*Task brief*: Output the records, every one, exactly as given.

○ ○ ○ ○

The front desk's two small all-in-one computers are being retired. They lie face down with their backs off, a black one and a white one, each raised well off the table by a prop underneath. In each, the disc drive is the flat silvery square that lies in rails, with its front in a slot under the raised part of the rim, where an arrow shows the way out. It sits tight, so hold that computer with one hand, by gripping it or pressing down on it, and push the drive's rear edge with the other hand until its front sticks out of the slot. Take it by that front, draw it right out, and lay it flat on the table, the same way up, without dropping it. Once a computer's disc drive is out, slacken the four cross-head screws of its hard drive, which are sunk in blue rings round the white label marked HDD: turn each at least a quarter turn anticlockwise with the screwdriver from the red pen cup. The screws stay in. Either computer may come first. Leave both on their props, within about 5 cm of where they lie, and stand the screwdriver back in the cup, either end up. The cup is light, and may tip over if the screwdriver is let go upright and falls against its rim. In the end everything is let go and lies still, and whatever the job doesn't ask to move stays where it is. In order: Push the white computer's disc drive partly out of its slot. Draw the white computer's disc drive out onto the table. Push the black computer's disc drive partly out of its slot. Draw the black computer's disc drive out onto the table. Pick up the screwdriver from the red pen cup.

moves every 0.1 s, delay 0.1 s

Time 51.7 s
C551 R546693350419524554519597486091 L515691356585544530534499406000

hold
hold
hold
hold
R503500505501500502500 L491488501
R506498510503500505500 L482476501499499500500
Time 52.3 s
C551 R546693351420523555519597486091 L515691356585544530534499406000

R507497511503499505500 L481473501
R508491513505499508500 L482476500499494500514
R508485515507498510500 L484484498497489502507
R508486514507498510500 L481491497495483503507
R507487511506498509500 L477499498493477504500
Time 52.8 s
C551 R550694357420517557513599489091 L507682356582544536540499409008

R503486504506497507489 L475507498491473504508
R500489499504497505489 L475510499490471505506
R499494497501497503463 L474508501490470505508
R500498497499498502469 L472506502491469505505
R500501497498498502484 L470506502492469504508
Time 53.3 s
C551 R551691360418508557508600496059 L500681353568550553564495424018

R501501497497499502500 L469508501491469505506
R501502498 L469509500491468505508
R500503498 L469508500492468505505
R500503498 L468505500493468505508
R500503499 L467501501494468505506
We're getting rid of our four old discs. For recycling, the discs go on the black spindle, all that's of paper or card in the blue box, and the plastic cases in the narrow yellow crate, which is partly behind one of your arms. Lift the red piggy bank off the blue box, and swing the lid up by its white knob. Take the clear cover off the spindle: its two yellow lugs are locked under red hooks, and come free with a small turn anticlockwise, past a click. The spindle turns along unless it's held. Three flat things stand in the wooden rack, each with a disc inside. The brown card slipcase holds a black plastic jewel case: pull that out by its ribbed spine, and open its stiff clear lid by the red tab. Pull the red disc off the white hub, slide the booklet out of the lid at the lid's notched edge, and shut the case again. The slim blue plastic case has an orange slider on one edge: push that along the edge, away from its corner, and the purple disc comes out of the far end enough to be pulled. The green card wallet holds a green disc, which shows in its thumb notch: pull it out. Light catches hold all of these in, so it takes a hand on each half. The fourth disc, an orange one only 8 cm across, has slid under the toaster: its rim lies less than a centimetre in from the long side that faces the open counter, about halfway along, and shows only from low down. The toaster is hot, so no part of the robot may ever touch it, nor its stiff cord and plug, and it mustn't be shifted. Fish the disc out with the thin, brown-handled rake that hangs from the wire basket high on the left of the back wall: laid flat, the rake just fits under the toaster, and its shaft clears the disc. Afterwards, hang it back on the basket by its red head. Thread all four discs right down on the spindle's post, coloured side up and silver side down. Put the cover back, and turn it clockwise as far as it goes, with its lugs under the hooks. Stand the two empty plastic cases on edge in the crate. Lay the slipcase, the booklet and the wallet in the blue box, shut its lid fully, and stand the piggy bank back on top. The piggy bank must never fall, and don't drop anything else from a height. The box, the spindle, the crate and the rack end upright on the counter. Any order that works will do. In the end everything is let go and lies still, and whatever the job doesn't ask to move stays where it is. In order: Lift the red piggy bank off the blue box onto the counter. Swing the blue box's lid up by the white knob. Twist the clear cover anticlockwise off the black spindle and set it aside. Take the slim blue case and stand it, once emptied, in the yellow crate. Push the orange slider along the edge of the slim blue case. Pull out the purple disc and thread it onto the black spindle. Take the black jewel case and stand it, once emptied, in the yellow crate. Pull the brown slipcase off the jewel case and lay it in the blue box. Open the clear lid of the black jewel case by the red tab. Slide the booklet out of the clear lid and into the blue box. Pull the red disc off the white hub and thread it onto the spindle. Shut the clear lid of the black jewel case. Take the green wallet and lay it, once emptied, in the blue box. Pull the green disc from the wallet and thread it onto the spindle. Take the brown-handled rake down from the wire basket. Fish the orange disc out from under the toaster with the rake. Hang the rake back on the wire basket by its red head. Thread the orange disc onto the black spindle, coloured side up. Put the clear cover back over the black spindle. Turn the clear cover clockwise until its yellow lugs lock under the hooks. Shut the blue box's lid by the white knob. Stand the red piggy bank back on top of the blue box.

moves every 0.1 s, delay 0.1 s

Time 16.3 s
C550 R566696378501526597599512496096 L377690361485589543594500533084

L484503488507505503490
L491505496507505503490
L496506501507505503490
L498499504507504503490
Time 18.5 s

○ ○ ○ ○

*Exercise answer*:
The front desk's two small all-in-one computers are being retired. They lie face down with their backs off, a black one and a white one, each raised well off the table by a prop underneath. In each, the disc drive is the flat silvery square that lies in rails, with its front in a slot under the raised part of the rim, where an arrow shows the way out. It sits tight, so hold that computer with one hand, by gripping it or pressing down on it, and push the drive's rear edge with the other hand until its front sticks out of the slot. Take it by that front, draw it right out, and lay it flat on the table, the same way up, without dropping it. Once a computer's disc drive is out, slacken the four cross-head screws of its hard drive, which are sunk in blue rings round the white label marked HDD: turn each at least a quarter turn anticlockwise with the screwdriver from the red pen cup. The screws stay in. Either computer may come first. Leave both on their props, within about 5 cm of where they lie, and stand the screwdriver back in the cup, either end up. The cup is light, and may tip over if the screwdriver is let go upright and falls against its rim. In the end everything is let go and lies still, and whatever the job doesn't ask to move stays where it is. In order: Push the white computer's disc drive partly out of its slot. Draw the white computer's disc drive out onto the table. Push the black computer's disc drive partly out of its slot. Draw the black computer's disc drive out onto the table. Pick up the screwdriver from the red pen cup.

moves every 0.1 s, delay 0.1 s

Time 51.7 s
C551 R546693350419524554519597486091 L515691356585544530534499406000

hold
hold
hold
hold
R503500505501500502500 L491488501
R506498510503500505500 L482476501499499500500
Time 52.3 s
C551 R546693351420523555519597486091 L515691356585544530534499406000

R507497511503499505500 L481473501
R508491513505499508500 L482476500499494500514
R508485515507498510500 L484484498497489502507
R508486514507498510500 L481491497495483503507
R507487511506498509500 L477499498493477504500
Time 52.8 s
C551 R550694357420517557513599489091 L507682356582544536540499409008

R503486504506497507489 L475507498491473504508
R500489499504497505489 L475510499490471505506
R499494497501497503463 L474508501490470505508
R500498497499498502469 L472506502491469505505
R500501497498498502484 L470506502492469504508
Time 53.3 s
C551 R551691360418508557508600496059 L500681353568550553564495424018

R501501497497499502500 L469508501491469505506
R501502498 L469509500491468505508
R500503498 L469508500492468505505
R500503498 L468505500493468505508
R500503499 L467501501494468505506
We're getting rid of our four old discs. For recycling, the discs go on the black spindle, all that's of paper or card in the blue box, and the plastic cases in the narrow yellow crate, which is partly behind one of your arms. Lift the red piggy bank off the blue box, and swing the lid up by its white knob. Take the clear cover off the spindle: its two yellow lugs are locked under red hooks, and come free with a small turn anticlockwise, past a click. The spindle turns along unless it's held. Three flat things stand in the wooden rack, each with a disc inside. The brown card slipcase holds a black plastic jewel case: pull that out by its ribbed spine, and open its stiff clear lid by the red tab. Pull the red disc off the white hub, slide the booklet out of the lid at the lid's notched edge, and shut the case again. The slim blue plastic case has an orange slider on one edge: push that along the edge, away from its corner, and the purple disc comes out of the far end enough to be pulled. The green card wallet holds a green disc, which shows in its thumb notch: pull it out. Light catches hold all of these in, so it takes a hand on each half. The fourth disc, an orange one only 8 cm across, has slid under the toaster: its rim lies less than a centimetre in from the long side that faces the open counter, about halfway along, and shows only from low down. The toaster is hot, so no part of the robot may ever touch it, nor its stiff cord and plug, and it mustn't be shifted. Fish the disc out with the thin, brown-handled rake that hangs from the wire basket high on the left of the back wall: laid flat, the rake just fits under the toaster, and its shaft clears the disc. Afterwards, hang it back on the basket by its red head. Thread all four discs right down on the spindle's post, coloured side up and silver side down. Put the cover back, and turn it clockwise as far as it goes, with its lugs under the hooks. Stand the two empty plastic cases on edge in the crate. Lay the slipcase, the booklet and the wallet in the blue box, shut its lid fully, and stand the piggy bank back on top. The piggy bank must never fall, and don't drop anything else from a height. The box, the spindle, the crate and the rack end upright on the counter. Any order that works will do. In the end everything is let go and lies still, and whatever the job doesn't ask to move stays where it is. In order: Lift the red piggy bank off the blue box onto the counter. Swing the blue box's lid up by the white knob. Twist the clear cover anticlockwise off the black spindle and set it aside. Take the slim blue case and stand it, once emptied, in the yellow crate. Push the orange slider along the edge of the slim blue case. Pull out the purple disc and thread it onto the black spindle. Take the black jewel case and stand it, once emptied, in the yellow crate. Pull the brown slipcase off the jewel case and lay it in the blue box. Open the clear lid of the black jewel case by the red tab. Slide the booklet out of the clear lid and into the blue box. Pull the red disc off the white hub and thread it onto the spindle. Shut the clear lid of the black jewel case. Take the green wallet and lay it, once emptied, in the blue box. Pull the green disc from the wallet and thread it onto the spindle. Take the brown-handled rake down from the wire basket. Fish the orange disc out from under the toaster with the rake. Hang the rake back on the wire basket by its red head. Thread the orange disc onto the black spindle, coloured side up. Put the clear cover back over the black spindle. Turn the clear cover clockwise until its yellow lugs lock under the hooks. Shut the blue box's lid by the white knob. Stand the red piggy bank back on top of the blue box.

moves every 0.1 s, delay 0.1 s

Time 16.3 s
C550 R566696378501526597599512496096 L377690361485589543594500533084

L484503488507505503490
L491505496507505503490
L496506501507505503490
L498499504507504503490
Time 18.5 s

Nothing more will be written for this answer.